LegalCrystal Citation
CourtKolkata
Decided On
Judge
Reported in49Ind.Cas.649
AppellantAmirulla Pramanik and ors.
RespondentEmperor
Excerpt:
criminal procedure code (act v of 1898), section 110, proceedings under - magistrate declininy to examine all defence witnesses, effect of--confession of co-accused, admissibility of--evidence act (i of 1872) section 30 applicability of. - .....examined and this having the result that the defence witnesses had then equalled in number the witnesses examined on behalf of the prosecution, the remaining 22 witnesses the trying magistrate declined to examine. it is fairly obvious that witnesses are not to be counted by heads in this manner, and that it is not open to the trying magistrate to put such an arbitrary limit on the witnesses whose evidence the defence desires to adduce. there was further a petition praying that one hundred more witnesses should be summoned and thereafter examined on behalf of the defence. but it is not suggested here that the magistrate was wrong in refusing to accede to an application of that sort made at so late a stage and no grievance is now founded on the order declining the issue of process for.....
Judgment:

1. No one appears to oppose this Rule, and we are of opinion that it mast be made absolute on the grounds on which it was issued.
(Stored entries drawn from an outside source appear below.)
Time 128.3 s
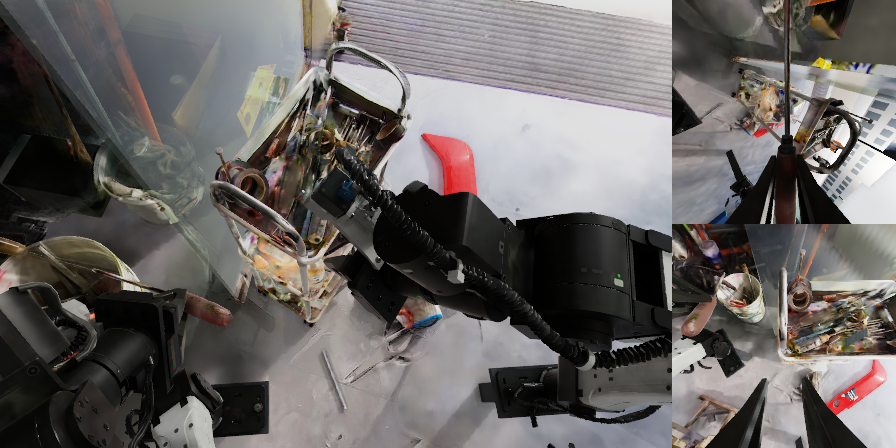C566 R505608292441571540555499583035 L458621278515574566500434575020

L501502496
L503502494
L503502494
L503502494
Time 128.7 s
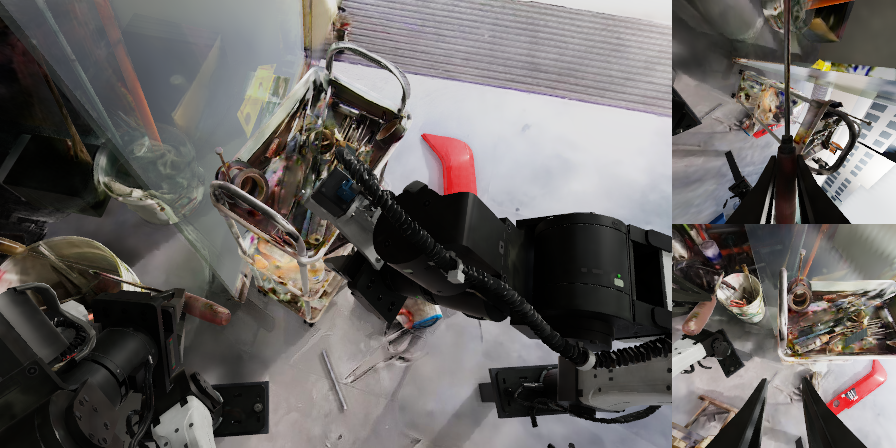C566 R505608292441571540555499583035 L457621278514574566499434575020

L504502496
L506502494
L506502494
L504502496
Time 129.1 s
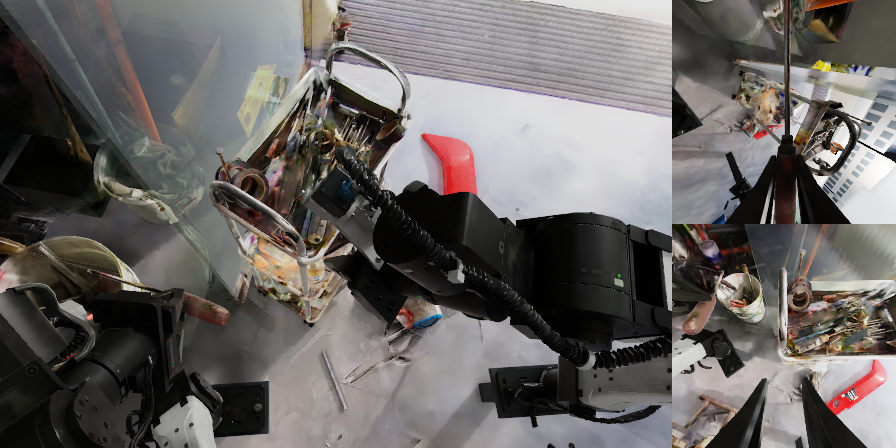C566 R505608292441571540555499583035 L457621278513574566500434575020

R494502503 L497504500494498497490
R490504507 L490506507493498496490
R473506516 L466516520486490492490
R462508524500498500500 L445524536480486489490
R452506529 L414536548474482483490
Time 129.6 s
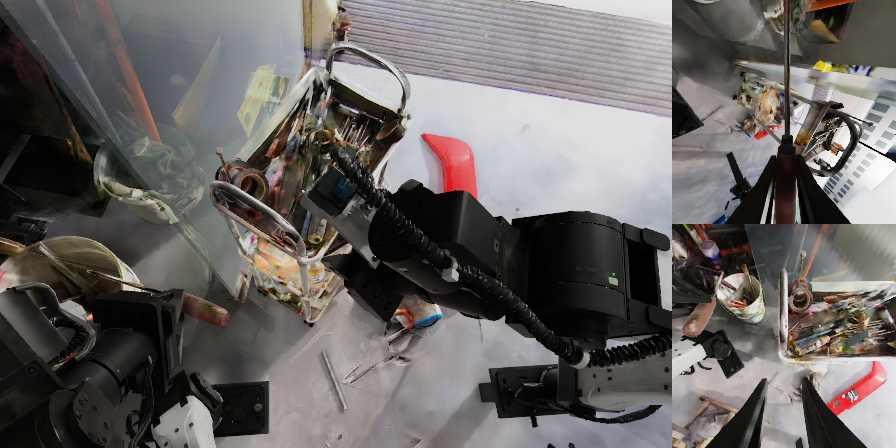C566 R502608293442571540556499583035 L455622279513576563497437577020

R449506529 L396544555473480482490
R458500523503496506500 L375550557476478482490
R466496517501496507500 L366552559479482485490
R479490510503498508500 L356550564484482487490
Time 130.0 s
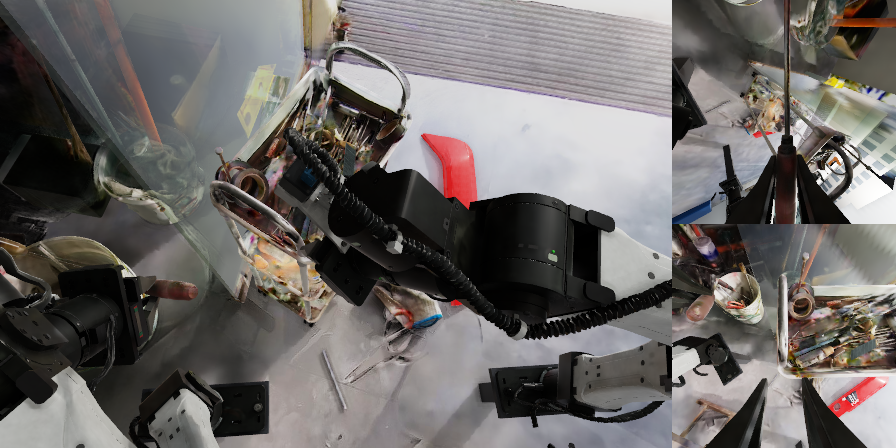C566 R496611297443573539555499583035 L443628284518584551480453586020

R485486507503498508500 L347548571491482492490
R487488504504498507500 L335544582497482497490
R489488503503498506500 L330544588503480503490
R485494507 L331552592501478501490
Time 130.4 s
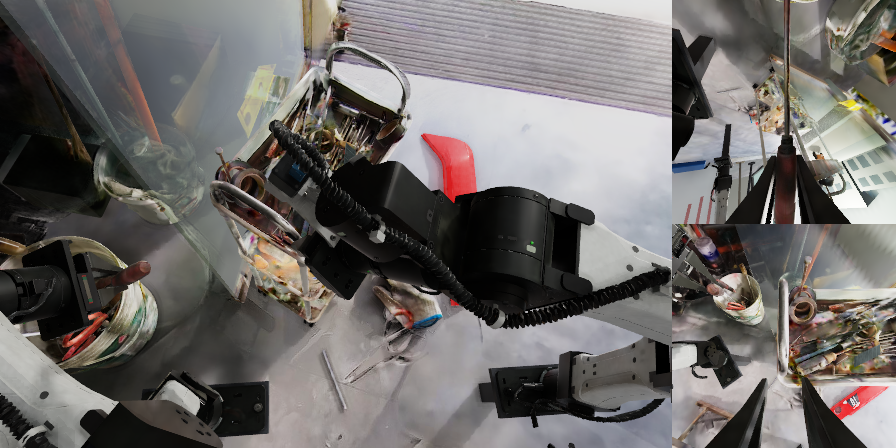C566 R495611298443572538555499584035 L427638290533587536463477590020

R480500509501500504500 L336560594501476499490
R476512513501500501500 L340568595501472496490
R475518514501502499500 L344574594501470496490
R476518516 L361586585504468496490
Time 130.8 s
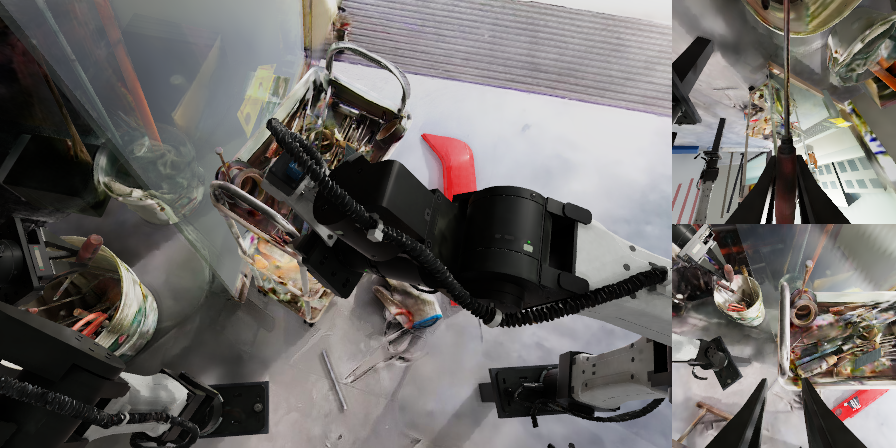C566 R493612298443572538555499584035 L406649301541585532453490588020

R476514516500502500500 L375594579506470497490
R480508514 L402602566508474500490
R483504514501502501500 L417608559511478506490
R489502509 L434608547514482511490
It appears that on the 28th September last there were 42 witnesses present on behalf of the person against whom the proceedings were taken. Of the forty-two 20 were examined and this having the result that the defence witnesses had then equalled in number the witnesses examined on behalf of the prosecution, the remaining 22 witnesses the trying Magistrate declined to examine. It is fairly obvious that witnesses are not to be counted by heads in this manner, and that it is not open to the trying Magistrate to put such an arbitrary limit on the witnesses whose evidence the defence desires to adduce. There was further a petition praying that one hundred more witnesses should be summoned and thereafter examined on behalf of the defence. But it is not suggested here that the Magistrate was wrong in refusing to accede to an application of that sort made at so late a stage and no grievance is now founded on the order declining the issue of process for the attendance of the 100 additional witnesses.

2. Then the second ground on which this Rule was issued is that in the judgments both the trial Court and the Appellate Court relied on evidence which is not admissible. That evidence is to be found in the confession of one of the accused persons, namely, Mangla Fakir. It appears that in connection with a certain dacoity he was arrested and he made a confession implicating himself and two others amongst the petitioners before us. Now, no doubt,' as against Mangla Fakir that confession is admissible, but at the same time it would seem to us that in connection with that confession the Court should also take into consideration the fact that in the proceedings in connection with that offence of dacoity, notwithstanding the confession, Mangla Fakir was in fact released or discharged. However that may be, as against the two co-accused it is clearly inadmissible, the provisions of Section 30 of the Evidence Act not being applicable in a case such as the present.

3. For these reasons we make this Rule absolute, set aside the orders of both the lower Courts and direct that the trial be resumed at the point reached on the 28th-September last and that the, 22 witnesses who were then present be now examined, if the petitioners still desire to examine them. In these terms this Rule is made absolute.